As demonstrated by some of the responses to my blog post—“Why Professors Are Writing Crap That Nobody Reads”—today’s academics can be a sensitive bunch.

Most professors seemed to agree with me that much—not all—of academic research today is poorly written, obscurantist, and of dubious merit.

Other professors, however, were furious that someone would dare make that claim. The most common retort was that the number of people who read one’s work is not necessarily an indication of its importance. (Which is true, but if almost no one is reading it, how do we know it’s important?)

I should mention that before coming to work at Intellectual Takeout, I had been in graduate school for six years with an eye toward a career as a university professor. But just before completing my dissertation, I looked at the bleak academic job market, and the prospect of dragging my family around the country chasing $40,000/year visiting assistant professor jobs, and thought better of it.

So I have some understanding of why many professors today are so sensitive.

For one, most of those who have received a doctorate have been trained in the groupthink of graduate school. While pursuing a PhD, they are given the impression that they possess a gnosis not granted to their less-educated inferiors, and hold on to a faith that their stratospheric research inevitably trickles down in unseen ways to the masses. So how dare these inferiors question their value to society?

Second, they’re sensitive because they’re just trying to survive. For most, becoming a university professor requires that they pursue it as their “pearl of great price.” It demands a period of indentured servitude where they drop everything for seven-plus years of their lives, go into an uncomfortable amount of debt, and become extremely specialized while not acquiring what most of the world regards as “marketable” skills. They make these sacrifices for a chance at actually getting paid to read, write, and teach about their passion.  

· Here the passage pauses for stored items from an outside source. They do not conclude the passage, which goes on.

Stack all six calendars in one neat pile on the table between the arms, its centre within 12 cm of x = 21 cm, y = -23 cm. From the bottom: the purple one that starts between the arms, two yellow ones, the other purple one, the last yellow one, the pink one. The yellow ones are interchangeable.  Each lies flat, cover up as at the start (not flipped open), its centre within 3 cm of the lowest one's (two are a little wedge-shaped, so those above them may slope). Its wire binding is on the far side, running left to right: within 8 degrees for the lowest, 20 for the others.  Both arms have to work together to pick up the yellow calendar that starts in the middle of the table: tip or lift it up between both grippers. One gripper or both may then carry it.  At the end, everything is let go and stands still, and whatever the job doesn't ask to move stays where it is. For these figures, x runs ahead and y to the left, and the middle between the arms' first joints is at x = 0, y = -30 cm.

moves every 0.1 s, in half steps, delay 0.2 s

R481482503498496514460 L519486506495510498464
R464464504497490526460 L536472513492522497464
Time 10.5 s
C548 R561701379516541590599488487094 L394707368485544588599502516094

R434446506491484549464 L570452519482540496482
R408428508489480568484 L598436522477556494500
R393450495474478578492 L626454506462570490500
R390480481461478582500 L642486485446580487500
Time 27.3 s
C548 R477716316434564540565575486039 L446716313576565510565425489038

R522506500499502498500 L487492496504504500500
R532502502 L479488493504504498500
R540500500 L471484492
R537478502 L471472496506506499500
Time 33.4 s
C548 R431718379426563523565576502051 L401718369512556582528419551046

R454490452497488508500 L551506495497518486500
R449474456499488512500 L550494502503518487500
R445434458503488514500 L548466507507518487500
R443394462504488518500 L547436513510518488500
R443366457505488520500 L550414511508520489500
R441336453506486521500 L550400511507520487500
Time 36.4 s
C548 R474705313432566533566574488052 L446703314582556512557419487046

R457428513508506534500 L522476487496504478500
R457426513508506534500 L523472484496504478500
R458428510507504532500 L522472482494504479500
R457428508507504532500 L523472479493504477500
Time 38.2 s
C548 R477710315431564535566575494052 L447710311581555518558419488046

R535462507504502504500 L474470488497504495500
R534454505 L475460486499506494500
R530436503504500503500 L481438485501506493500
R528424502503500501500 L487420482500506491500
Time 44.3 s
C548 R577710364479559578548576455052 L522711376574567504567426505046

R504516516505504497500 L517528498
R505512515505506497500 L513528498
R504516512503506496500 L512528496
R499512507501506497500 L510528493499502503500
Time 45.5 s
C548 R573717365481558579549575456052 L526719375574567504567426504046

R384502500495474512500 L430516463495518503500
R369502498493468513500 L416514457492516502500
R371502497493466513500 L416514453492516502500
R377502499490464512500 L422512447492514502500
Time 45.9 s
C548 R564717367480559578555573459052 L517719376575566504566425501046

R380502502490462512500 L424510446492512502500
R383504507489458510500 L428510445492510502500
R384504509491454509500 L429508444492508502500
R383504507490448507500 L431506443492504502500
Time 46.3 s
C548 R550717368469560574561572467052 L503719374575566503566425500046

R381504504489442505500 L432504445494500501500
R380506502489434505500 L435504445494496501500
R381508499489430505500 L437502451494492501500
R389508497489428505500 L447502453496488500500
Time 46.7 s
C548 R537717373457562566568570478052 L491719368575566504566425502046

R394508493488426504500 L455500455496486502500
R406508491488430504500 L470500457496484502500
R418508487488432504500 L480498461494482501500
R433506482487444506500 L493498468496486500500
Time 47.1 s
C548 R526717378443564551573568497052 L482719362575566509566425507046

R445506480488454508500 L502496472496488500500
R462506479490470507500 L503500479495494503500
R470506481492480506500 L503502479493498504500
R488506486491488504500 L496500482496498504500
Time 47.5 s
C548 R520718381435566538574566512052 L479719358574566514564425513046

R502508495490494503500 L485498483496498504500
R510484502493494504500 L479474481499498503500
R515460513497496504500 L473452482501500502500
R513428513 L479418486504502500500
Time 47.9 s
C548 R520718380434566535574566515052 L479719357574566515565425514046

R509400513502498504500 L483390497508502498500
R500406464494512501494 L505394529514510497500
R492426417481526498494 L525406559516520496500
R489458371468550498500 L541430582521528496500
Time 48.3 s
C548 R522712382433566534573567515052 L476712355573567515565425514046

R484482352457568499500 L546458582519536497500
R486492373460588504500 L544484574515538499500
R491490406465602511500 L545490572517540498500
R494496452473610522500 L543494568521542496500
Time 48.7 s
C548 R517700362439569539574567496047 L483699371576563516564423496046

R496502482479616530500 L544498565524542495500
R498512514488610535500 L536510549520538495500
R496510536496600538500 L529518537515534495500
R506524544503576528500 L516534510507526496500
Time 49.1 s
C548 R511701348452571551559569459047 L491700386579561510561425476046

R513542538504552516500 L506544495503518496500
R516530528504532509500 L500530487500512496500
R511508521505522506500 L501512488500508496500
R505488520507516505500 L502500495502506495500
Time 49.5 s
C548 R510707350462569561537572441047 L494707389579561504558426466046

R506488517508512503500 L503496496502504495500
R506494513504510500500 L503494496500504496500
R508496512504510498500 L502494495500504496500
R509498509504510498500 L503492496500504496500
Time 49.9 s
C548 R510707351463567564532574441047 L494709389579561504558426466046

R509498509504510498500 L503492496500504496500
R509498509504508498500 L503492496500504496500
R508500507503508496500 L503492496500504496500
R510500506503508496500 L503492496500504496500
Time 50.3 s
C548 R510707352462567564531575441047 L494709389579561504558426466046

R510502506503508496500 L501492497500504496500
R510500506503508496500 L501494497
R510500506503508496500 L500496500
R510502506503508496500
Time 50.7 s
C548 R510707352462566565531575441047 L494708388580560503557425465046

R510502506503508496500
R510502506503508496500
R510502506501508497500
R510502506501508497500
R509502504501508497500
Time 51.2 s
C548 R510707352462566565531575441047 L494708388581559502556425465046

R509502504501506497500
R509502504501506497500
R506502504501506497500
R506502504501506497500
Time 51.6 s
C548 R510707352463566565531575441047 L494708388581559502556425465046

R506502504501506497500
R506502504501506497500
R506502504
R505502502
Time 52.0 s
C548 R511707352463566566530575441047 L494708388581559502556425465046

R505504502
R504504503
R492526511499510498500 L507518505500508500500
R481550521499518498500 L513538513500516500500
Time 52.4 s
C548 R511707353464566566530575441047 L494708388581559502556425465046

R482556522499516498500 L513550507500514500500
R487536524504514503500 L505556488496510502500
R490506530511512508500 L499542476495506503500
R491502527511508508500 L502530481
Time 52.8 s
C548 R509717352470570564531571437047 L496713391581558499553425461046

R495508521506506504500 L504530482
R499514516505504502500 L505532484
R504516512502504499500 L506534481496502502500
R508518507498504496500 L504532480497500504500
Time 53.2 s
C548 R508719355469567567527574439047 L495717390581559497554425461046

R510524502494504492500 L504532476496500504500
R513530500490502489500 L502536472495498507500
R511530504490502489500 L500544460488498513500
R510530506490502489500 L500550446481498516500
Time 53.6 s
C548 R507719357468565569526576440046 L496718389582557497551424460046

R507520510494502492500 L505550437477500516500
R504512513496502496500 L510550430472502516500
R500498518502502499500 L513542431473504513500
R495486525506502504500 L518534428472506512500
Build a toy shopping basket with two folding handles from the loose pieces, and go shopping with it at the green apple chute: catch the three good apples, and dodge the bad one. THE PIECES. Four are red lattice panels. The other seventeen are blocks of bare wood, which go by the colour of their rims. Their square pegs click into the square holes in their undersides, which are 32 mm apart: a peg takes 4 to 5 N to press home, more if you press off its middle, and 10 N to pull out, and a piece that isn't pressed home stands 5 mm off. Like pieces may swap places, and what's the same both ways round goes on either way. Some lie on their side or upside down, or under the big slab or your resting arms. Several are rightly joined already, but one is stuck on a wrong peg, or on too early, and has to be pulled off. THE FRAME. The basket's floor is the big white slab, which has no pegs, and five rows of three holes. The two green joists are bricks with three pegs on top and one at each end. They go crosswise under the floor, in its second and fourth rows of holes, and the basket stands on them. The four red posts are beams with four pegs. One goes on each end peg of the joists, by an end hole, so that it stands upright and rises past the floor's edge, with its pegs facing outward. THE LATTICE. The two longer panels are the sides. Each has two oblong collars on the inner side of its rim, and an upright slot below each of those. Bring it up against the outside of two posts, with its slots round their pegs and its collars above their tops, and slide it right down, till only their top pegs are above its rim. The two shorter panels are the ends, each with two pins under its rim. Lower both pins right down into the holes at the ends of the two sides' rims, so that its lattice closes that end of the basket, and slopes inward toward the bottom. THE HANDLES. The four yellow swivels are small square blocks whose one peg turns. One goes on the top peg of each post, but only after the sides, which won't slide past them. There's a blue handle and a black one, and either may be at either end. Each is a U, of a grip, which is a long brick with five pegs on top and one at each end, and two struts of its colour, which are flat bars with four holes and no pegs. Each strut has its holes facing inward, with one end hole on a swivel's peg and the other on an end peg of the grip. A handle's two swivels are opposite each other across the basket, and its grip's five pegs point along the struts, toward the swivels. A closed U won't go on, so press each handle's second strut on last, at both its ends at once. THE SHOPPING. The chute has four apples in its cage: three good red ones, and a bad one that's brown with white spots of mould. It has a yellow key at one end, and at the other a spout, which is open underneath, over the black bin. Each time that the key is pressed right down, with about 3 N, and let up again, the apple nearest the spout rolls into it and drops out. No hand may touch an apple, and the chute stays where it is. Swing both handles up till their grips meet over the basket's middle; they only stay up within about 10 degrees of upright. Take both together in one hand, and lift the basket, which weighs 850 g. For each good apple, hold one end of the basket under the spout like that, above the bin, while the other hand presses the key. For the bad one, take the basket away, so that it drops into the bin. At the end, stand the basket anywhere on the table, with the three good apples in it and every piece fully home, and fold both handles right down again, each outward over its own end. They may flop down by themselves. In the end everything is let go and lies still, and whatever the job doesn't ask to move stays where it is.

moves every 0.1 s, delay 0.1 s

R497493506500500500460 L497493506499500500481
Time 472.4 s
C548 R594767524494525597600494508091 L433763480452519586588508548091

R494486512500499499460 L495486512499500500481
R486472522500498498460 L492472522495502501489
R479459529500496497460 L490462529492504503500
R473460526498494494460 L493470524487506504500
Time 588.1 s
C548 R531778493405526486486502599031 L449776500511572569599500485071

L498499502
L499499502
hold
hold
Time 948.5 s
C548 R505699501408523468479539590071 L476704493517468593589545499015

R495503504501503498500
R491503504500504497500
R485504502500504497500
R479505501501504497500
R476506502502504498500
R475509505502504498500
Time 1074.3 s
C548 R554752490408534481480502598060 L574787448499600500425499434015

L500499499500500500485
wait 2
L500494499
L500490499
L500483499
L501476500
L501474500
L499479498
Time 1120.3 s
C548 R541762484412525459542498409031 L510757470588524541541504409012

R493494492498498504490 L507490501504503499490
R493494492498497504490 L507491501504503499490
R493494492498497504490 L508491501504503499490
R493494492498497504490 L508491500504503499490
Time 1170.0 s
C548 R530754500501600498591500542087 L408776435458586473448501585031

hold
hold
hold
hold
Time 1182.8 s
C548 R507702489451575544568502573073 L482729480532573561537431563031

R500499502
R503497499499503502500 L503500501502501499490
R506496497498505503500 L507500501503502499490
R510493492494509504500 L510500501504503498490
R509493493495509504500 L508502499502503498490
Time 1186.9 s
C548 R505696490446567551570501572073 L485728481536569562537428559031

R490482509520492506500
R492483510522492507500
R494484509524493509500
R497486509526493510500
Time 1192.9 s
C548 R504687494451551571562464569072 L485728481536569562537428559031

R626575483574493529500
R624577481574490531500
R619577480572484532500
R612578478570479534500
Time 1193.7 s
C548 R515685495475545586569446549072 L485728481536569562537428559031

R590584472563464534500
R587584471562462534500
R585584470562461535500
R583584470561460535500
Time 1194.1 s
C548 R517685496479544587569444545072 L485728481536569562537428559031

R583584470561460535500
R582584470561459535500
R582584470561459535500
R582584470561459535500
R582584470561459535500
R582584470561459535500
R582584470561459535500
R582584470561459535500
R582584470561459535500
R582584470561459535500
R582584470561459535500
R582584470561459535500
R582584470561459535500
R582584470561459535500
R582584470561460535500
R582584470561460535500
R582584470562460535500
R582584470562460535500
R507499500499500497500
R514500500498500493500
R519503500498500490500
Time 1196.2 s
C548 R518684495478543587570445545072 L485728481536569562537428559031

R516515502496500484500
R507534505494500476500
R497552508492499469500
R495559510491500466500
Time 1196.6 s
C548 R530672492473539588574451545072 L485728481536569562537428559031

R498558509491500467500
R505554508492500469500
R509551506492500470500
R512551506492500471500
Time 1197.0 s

But when they get out, if they’re one of the increasingly rare people who lands a tenure-track position, they enter a world where the college administrators are the cool kids who make higher salaries and are often not their advocates, where their fellow faculty members have vastly different worldviews and ideas about education, and where most of the students they teach are “know-nothings” who can’t write a decent paper and who view their coursework as an obstacle to their fun.

It’s understandable that some of these professors are going to feel further backed into a corner when questioned about the value of the papers that consume much of their intellectual time and energy. So I sympathize.

But let’s face it, university professors and PhDs (and I do include myself here) have been riding a recent wave of university “prosperity” that can’t last. For most of Western history, academics were typically either celibates or members of the leisurely class, for the practical reasons that it afforded more time and attention for deep study, and being an educator didn’t really pay enough to support a family.

But the flood of students resulting from, among other things, compulsory secondary education, the GI Bill, and the federal government’s subsidizing of student loans, have allowed countless numbers of people to become professors who would have been excluded from the profession in previous ages.

Some believe this increase in college attendance and college professors is a sign of that our society is becoming more advanced. After spending years surveying today’s college landscape and seeing repeated reports of poor student performance, threats to academic freedom, and curricula that lack coherence, I tend to think that it has merely made higher education worse.

I feel bad for many of those who have gone all-in on being an academic only to experience disenchantment. Some are people who—and I hear this line a lot from professors I know—“just can’t imagine themselves doing anything else.”

But sorry, society will probably be better—and paradoxically, more educated—when there are fewer of us PhDs.